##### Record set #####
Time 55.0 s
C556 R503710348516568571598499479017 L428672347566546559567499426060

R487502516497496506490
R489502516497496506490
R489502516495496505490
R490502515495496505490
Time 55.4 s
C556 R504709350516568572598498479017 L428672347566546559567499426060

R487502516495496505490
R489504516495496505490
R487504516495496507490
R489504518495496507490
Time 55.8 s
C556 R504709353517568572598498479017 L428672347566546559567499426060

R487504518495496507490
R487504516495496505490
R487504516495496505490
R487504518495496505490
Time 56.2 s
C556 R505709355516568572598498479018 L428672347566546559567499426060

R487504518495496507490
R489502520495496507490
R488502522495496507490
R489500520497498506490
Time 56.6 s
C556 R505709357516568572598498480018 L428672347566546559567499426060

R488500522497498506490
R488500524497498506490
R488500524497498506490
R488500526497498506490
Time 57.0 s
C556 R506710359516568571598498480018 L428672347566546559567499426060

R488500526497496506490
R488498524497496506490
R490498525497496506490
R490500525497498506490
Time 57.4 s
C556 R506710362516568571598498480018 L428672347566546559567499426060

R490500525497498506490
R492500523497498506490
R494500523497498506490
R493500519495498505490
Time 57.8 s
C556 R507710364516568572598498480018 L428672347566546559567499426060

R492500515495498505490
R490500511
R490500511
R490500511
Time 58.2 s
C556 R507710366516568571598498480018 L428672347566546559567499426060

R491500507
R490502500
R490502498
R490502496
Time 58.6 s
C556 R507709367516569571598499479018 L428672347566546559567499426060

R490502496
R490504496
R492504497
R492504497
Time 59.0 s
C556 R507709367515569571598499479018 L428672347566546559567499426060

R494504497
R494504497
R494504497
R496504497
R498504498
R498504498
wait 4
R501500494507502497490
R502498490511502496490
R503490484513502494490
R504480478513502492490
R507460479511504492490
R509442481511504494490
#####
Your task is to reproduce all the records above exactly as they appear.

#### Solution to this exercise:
Time 55.0 s
C556 R503710348516568571598499479017 L428672347566546559567499426060

R487502516497496506490
R489502516497496506490
R489502516495496505490
R490502515495496505490
Time 55.4 s
C556 R504709350516568572598498479017 L428672347566546559567499426060

R487502516495496505490
R489504516495496505490
R487504516495496507490
R489504518495496507490
Time 55.8 s
C556 R504709353517568572598498479017 L428672347566546559567499426060

R487504518495496507490
R487504516495496505490
R487504516495496505490
R487504518495496505490
Time 56.2 s
C556 R505709355516568572598498479018 L428672347566546559567499426060

R487504518495496507490
R489502520495496507490
R488502522495496507490
R489500520497498506490
Time 56.6 s
C556 R505709357516568572598498480018 L428672347566546559567499426060

R488500522497498506490
R488500524497498506490
R488500524497498506490
R488500526497498506490
Time 57.0 s
C556 R506710359516568571598498480018 L428672347566546559567499426060

R488500526497496506490
R488498524497496506490
R490498525497496506490
R490500525497498506490
Time 57.4 s
C556 R506710362516568571598498480018 L428672347566546559567499426060

R490500525497498506490
R492500523497498506490
R494500523497498506490
R493500519495498505490
Time 57.8 s
C556 R507710364516568572598498480018 L428672347566546559567499426060

R492500515495498505490
R490500511
R490500511
R490500511
Time 58.2 s
C556 R507710366516568571598498480018 L428672347566546559567499426060

R491500507
R490502500
R490502498
R490502496
Time 58.6 s
C556 R507709367516569571598499479018 L428672347566546559567499426060

R490502496
R490504496
R492504497
R492504497
Time 59.0 s
C556 R507709367515569571598499479018 L428672347566546559567499426060

R494504497
R494504497
R494504497
R496504497
R498504498
R498504498
wait 4
R501500494507502497490
R502498490511502496490
R503490484513502494490
R504480478513502492490
R507460479511504492490
R509442481511504494490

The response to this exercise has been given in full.